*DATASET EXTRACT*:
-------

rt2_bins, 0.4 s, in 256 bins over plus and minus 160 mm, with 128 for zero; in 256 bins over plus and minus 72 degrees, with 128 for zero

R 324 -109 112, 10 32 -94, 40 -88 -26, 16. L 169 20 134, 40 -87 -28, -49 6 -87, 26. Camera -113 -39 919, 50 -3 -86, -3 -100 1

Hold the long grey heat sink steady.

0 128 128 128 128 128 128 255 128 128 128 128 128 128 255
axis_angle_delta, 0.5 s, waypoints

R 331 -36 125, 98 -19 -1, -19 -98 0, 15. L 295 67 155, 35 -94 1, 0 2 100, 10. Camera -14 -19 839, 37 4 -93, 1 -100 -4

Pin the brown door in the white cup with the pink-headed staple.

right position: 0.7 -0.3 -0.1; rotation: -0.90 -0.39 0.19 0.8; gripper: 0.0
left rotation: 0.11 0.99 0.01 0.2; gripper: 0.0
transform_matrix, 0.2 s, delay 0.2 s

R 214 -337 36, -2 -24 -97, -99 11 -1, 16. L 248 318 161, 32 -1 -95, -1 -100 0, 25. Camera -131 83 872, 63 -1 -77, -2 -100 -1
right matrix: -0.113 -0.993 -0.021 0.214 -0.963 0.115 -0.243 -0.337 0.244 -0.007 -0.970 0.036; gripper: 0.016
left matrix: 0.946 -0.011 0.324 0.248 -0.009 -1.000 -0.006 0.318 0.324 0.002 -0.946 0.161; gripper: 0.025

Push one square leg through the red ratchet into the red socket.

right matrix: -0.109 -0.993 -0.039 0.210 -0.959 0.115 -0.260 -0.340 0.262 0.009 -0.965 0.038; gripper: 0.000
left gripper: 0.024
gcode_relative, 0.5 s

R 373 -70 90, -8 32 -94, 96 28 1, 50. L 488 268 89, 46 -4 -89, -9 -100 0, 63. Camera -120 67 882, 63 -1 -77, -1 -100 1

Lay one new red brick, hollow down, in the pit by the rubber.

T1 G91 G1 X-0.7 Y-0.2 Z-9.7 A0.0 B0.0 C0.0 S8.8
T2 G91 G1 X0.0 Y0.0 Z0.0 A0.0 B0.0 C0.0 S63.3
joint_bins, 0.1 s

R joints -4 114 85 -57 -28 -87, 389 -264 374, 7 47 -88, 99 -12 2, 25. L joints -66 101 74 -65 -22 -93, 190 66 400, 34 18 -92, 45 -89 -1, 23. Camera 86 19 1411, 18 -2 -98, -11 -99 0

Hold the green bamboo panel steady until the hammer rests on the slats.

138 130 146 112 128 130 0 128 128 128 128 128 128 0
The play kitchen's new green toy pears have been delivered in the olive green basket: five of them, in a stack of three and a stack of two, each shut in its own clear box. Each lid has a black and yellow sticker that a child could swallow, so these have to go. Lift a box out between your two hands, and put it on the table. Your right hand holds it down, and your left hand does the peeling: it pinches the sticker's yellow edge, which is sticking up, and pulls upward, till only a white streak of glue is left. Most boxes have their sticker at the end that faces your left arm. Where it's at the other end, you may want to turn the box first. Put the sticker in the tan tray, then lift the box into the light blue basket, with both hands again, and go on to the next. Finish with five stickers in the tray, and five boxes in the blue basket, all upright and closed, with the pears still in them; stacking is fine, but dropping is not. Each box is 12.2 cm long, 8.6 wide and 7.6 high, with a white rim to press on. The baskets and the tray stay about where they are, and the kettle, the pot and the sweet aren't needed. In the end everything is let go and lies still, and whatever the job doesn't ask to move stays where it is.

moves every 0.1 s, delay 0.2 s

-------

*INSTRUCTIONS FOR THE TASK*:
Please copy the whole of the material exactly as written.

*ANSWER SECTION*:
rt2_bins, 0.4 s, in 256 bins over plus and minus 160 mm, with 128 for zero; in 256 bins over plus and minus 72 degrees, with 128 for zero

R 324 -109 112, 10 32 -94, 40 -88 -26, 16. L 169 20 134, 40 -87 -28, -49 6 -87, 26. Camera -113 -39 919, 50 -3 -86, -3 -100 1

Hold the long grey heat sink steady.

0 128 128 128 128 128 128 255 128 128 128 128 128 128 255
axis_angle_delta, 0.5 s, waypoints

R 331 -36 125, 98 -19 -1, -19 -98 0, 15. L 295 67 155, 35 -94 1, 0 2 100, 10. Camera -14 -19 839, 37 4 -93, 1 -100 -4

Pin the brown door in the white cup with the pink-headed staple.

right position: 0.7 -0.3 -0.1; rotation: -0.90 -0.39 0.19 0.8; gripper: 0.0
left rotation: 0.11 0.99 0.01 0.2; gripper: 0.0
transform_matrix, 0.2 s, delay 0.2 s

R 214 -337 36, -2 -24 -97, -99 11 -1, 16. L 248 318 161, 32 -1 -95, -1 -100 0, 25. Camera -131 83 872, 63 -1 -77, -2 -100 -1
right matrix: -0.113 -0.993 -0.021 0.214 -0.963 0.115 -0.243 -0.337 0.244 -0.007 -0.970 0.036; gripper: 0.016
left matrix: 0.946 -0.011 0.324 0.248 -0.009 -1.000 -0.006 0.318 0.324 0.002 -0.946 0.161; gripper: 0.025

Push one square leg through the red ratchet into the red socket.

right matrix: -0.109 -0.993 -0.039 0.210 -0.959 0.115 -0.260 -0.340 0.262 0.009 -0.965 0.038; gripper: 0.000
left gripper: 0.024
gcode_relative, 0.5 s

R 373 -70 90, -8 32 -94, 96 28 1, 50. L 488 268 89, 46 -4 -89, -9 -100 0, 63. Camera -120 67 882, 63 -1 -77, -1 -100 1

Lay one new red brick, hollow down, in the pit by the rubber.

T1 G91 G1 X-0.7 Y-0.2 Z-9.7 A0.0 B0.0 C0.0 S8.8
T2 G91 G1 X0.0 Y0.0 Z0.0 A0.0 B0.0 C0.0 S63.3
joint_bins, 0.1 s

R joints -4 114 85 -57 -28 -87, 389 -264 374, 7 47 -88, 99 -12 2, 25. L joints -66 101 74 -65 -22 -93, 190 66 400, 34 18 -92, 45 -89 -1, 23. Camera 86 19 1411, 18 -2 -98, -11 -99 0

Hold the green bamboo panel steady until the hammer rests on the slats.

138 130 146 112 128 130 0 128 128 128 128 128 128 0
The play kitchen's new green toy pears have been delivered in the olive green basket: five of them, in a stack of three and a stack of two, each shut in its own clear box. Each lid has a black and yellow sticker that a child could swallow, so these have to go. Lift a box out between your two hands, and put it on the table. Your right hand holds it down, and your left hand does the peeling: it pinches the sticker's yellow edge, which is sticking up, and pulls upward, till only a white streak of glue is left. Most boxes have their sticker at the end that faces your left arm. Where it's at the other end, you may want to turn the box first. Put the sticker in the tan tray, then lift the box into the light blue basket, with both hands again, and go on to the next. Finish with five stickers in the tray, and five boxes in the blue basket, all upright and closed, with the pears still in them; stacking is fine, but dropping is not. Each box is 12.2 cm long, 8.6 wide and 7.6 high, with a white rim to press on. The baskets and the tray stay about where they are, and the kettle, the pot and the sweet aren't needed. In the end everything is let go and lies still, and whatever the job doesn't ask to move stays where it is.

moves every 0.1 s, delay 0.2 s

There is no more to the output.